RESULTS AND DISCUSSION
Detailed information on growth performance, carcass composition, and AA concentration in tissues for growing (Remus et al., 2019a) and finishing pigs (Remus et al., 2020a) was provided previously. Briefly, during the growing phase, increases in dietary Thr inclusion rate in the diet linearly increased (P < 0.05) growth performance (especially PD), carcass crude protein content, and AA concentration in muscles. There was no difference in growth performance between IPF and GPF pigs, but the chemical composition and AA concentration in muscle tissue differed (P < 0.05) for pigs in the growing phase depending on the feeding program. Thr GPF pigs had a slightly higher (P < 0.05) crude protein content in the longissimus dorsi and increased concentration of several AA in carcass muscles compared to IPF pigs. During the finishing phase, no effect on growth performance or muscle composition was observed for either feeding system or Thr inclusion rate.

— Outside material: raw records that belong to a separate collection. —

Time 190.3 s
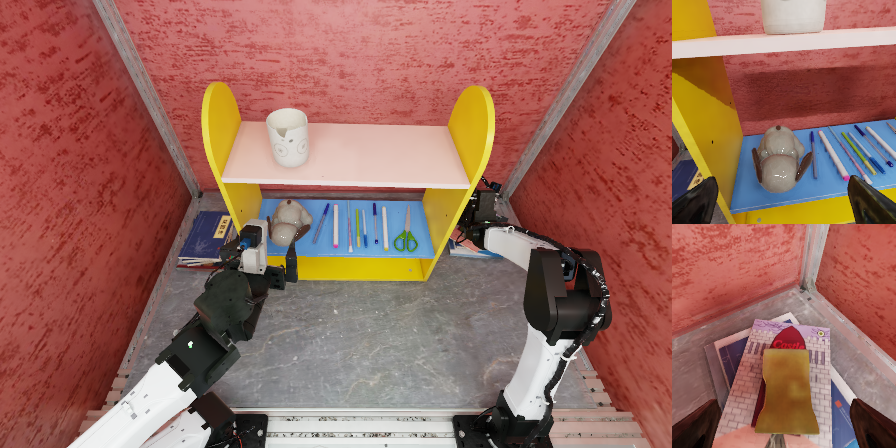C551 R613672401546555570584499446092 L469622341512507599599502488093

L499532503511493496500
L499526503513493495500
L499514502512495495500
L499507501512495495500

During both growing phases, no difference in fiber or energy intake was observed for either Thr inclusion rate or feeding system (data not shown).
Exploratory Analysis
The FI of pigs followed a circadian feeding pattern with a typical diurnal feeding behavior during the growing and finishing phases (Fig. 1). Most meals (73%) were consumed between 0600 and 1800 h, which corresponds to the time interval during which room lights were on. Pigs appeared to have higher FI rates between 1000 and 1800 h. A preference for diurnal eating periods has been observed for pigs (Wangsness et al., 1980; Young and Lawrence, 1994; Andretta et al., 2016a) and is likely related to the period of light in the room, which stimulated pigs to eat (Andretta et al., 2016a). During the growing and finishing phases, pigs had bigger meals during the night compared to daytime probably because fewer meals were consumed during the night. Therefore, pigs that exhibited nocturnal feeding behavior likely had longer and larger meals than pigs exhibiting diurnal feeding behavior, which seemed to consume more frequent but smaller meals.
Figure 1.
Circadian variation of average feed intake (FI) rate (grams of FI per minute during a meal), number of meals, and size of the meal (grams per meal) for growing (25–45 kg BW) and finishing pigs (110–130 kg BW) in a GPF or IPF program. Gray areas indicate dark period in the room.
Growing Phase
An exploratory factor analysis revealed that, for growing pigs (Table 2), variables such as PD, LD, average BW, Lys, and Thr intake presented positive high loading (>0.75) being retained in factor 1, which was named growth. The positive loading can be interpreted as all the variables following the same direction in the factor (or vector). It could be seen as a positive association among the variables retained in this factor. As pigs grow, energy intake increases with linearly increasing PD and LD until PD maximum is reached (Patience et al., 2015). Likewise, AA intake (grams per day) will increase [following the changes in average daily FI (ADFI)] as BW increases (NRC, 2012).
Table 2.
Exploratory factor analysis (quartimax rotation) with correlation coefficients for growth performance, feeding behavior, and plasma response of growing pigsa
Variable | Factor 1: growth | Factor 2: feeding behavior | Factor 3: efficiency | Factor 4: plasma Thr | Communality |
---|---|---|---|---|---|
Average BW | 0.88 | 0.01 | 0.15 | 0.00 | 0.80 |
PD, g/d | 0.75 | 0.11 | 0.53 | 0.16 | 0.89 |
LD, g/d | 0.84 | 0.02 | 0.04 | −0.21 | 0.74 |
G:F efficiency | 0.18 | 0.06 | 0.85 | 0.28 | 0.84 |
Lysine intake | 0.87 | −0.01 | −0.34 | −0.02 | 0.88 |
Threonine intake | 0.75 | −0.05 | −0.27 | 0.46 | 0.85 |
Threonine efficiency of utilization | −0.08 | 0.12 | 0.83 | −0.37 | 0.84 |
FI rate | 0.36 | 0.25 | −0.51 | 0.06 | 0.45 |
FI per meal | 0.41 | −0.86 | −0.18 | −0.01 | 0.94 |
Number of meals | 0.13 | 0.94 | 0.00 | −0.10 | 0.92 |
Time interval between meals | −0.16 | −0.93 | 0.03 | 0.07 | 0.89 |
Plasma threonine | −0.04 | −0.02 | −0.01 | 0.88 | 0.77 |
Plasma urea | −0.26 | 0.17 | −0.02 | 0.05 | 0.10 |
Varianceb | 3.84 | 3.44 | 2.20 | 1.29 | 10.77 |
Proportionc | 0.27 | 0.25 | 0.16 | 0.09 | 0.77 |
FI, feed intake; PD, protein deposition; LD, lipid deposition.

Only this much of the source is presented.